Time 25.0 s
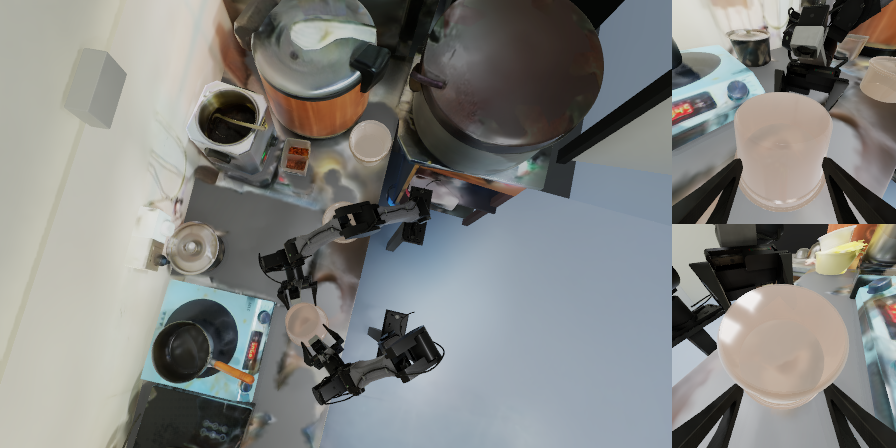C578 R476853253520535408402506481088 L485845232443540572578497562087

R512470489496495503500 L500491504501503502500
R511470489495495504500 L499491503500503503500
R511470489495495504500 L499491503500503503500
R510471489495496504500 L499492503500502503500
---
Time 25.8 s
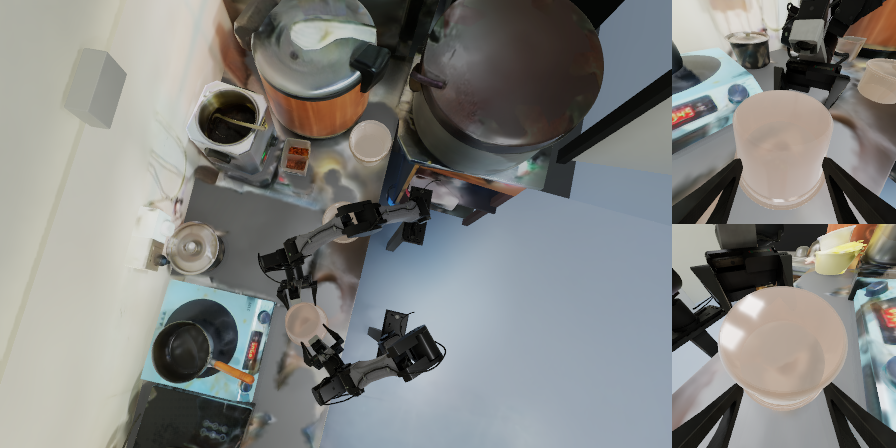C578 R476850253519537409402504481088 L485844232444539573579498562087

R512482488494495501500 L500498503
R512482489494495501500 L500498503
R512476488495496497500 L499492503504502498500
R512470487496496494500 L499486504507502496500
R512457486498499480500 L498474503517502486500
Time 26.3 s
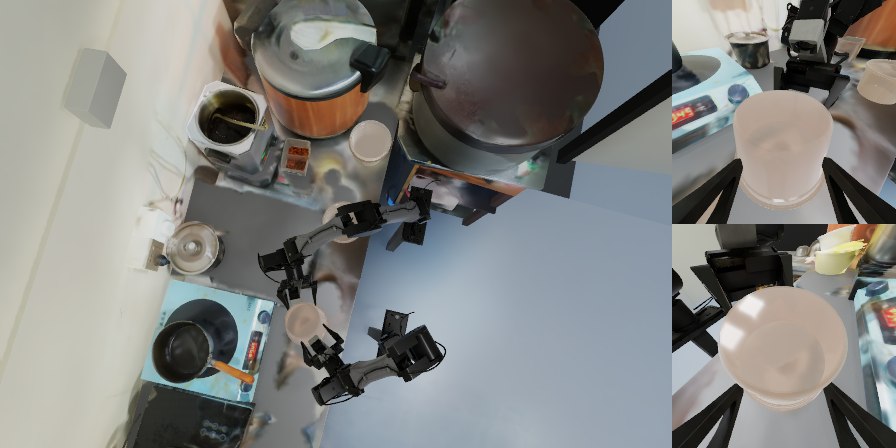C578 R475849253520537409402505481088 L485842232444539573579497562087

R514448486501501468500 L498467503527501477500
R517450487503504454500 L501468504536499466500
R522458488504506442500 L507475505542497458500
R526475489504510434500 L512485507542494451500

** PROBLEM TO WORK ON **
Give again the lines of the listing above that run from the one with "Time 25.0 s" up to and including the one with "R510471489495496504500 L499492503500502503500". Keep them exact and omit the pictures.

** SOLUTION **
Time 25.0 s
C578 R476853253520535408402506481088 L485845232443540572578497562087

R512470489496495503500 L500491504501503502500
R511470489495495504500 L499491503500503503500
R511470489495495504500 L499491503500503503500
R510471489495496504500 L499492503500502503500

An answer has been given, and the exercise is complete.